Kamis, 21 Mei 2026

Pengungsi Afganistan di Medan tuntut dipindah ke Kanada, Australia, Amerika atau Selandia Baru

Medan (utamanews.com)
Oleh: Dian Selasa, 10 Mei 2022 18:10
Aksi pengungsi Afganistan di Medan, Selasa (10/5).
Humas Kanwil Kemenkumham Sumut

Aksi pengungsi Afganistan di Medan, Selasa (10/5).

Puluhan pengungsi Afganistan kembali menggelar demonstrasi di depan kantor UNHCR, Medan, Sumatera Utara, Selasa (10/6/2022).

Mereka menuntut agar dipindahkan ke negara ketiga.

"Ini bukan hari pertama kami ke kantor UNHCR. Kami sudah melaksanakan aksi damai selama tujuh bulan, mulai November 2021. Kami sempat berhenti di hari puasa, kini mulai berdemo lagi," kata perwakilan massa Muhammad Juma Mohsini di lokasi.

"Tuntutannya tolong kembalikan kami ke negara ketiga.

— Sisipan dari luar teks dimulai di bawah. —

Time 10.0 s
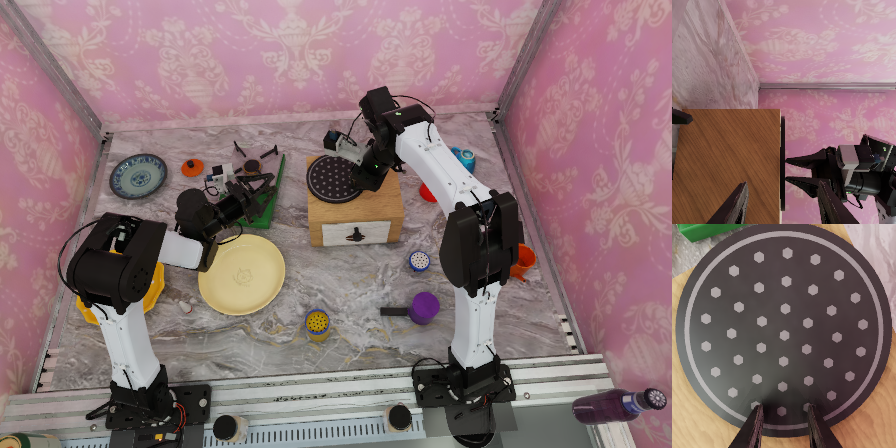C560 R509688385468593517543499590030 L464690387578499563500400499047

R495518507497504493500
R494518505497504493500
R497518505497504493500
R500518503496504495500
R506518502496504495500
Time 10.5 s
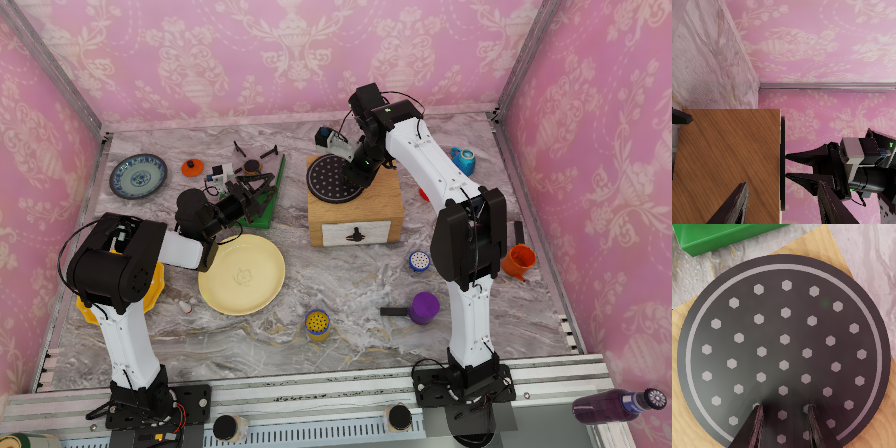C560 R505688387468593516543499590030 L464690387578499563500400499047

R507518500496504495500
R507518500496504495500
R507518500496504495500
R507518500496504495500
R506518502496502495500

Karena Afganistan tidak ada pemerintah, tidak ada hukum, dan hak asasi manusia. Makanya kami minta Indonesia untuk melaksanakan tindakan secepatnya agar pengungsi Afganistan dimukimkan ke negara ketiga," tambahnya.

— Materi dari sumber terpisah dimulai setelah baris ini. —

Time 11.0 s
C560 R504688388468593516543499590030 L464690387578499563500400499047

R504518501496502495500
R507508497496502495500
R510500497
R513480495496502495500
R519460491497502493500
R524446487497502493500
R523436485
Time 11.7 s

Juma mengatakan negara ketiga yang dimaksud ialah Kanada, Australia, Amerika, dan Selandia Baru (New Zealand).
"Pengungsi Afganistan di Medan ada 360 orang. Kondisi pengungsi ngak boleh kerja, tidak bisa berpendidikan, dan tidak boleh bebas. Kita cuma makan tidur saja," ujarnya.

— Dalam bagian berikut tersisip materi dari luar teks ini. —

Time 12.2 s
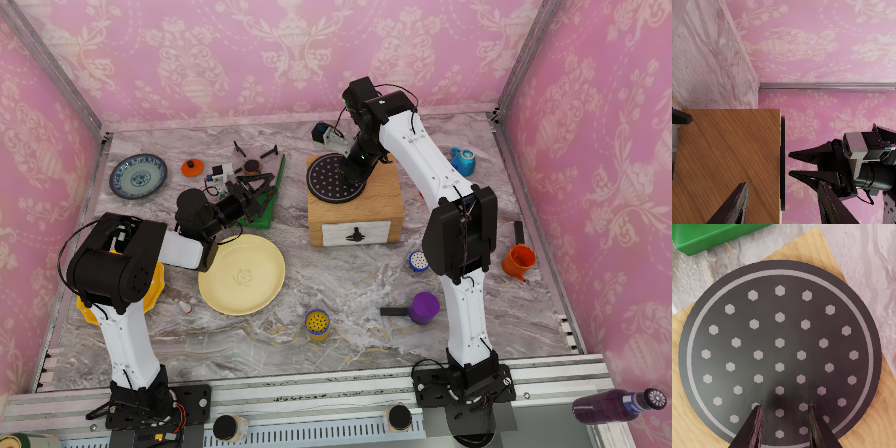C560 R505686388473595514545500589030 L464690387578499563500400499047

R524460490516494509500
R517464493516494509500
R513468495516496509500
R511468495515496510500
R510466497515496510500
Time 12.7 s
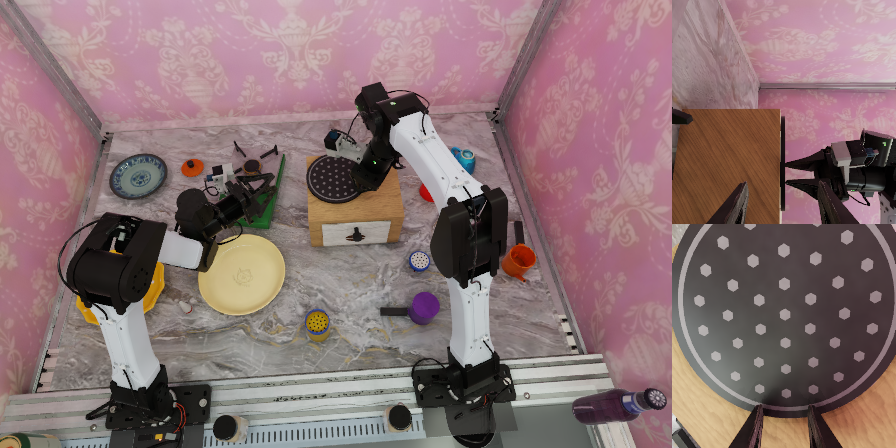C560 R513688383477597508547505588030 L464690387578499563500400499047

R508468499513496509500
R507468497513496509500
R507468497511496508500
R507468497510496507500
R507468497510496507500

Di lain pihak, Novizaldi selaku Kasubid Penindakan Keimigrasian di Kanwil Kumham Sumut menjelaskan sejauh ini keluhan dari para pengungsi Afganistan telah disampaikan ke UNHCR.

"Kami tinggal di 9 lokasi berbeda dan di bawah akomodasi IOM. Memang sejauh ini, berkat dari aksi ini, ada 18 pengungsi yang sedang diproses untuk dipindahkan," kata Juma.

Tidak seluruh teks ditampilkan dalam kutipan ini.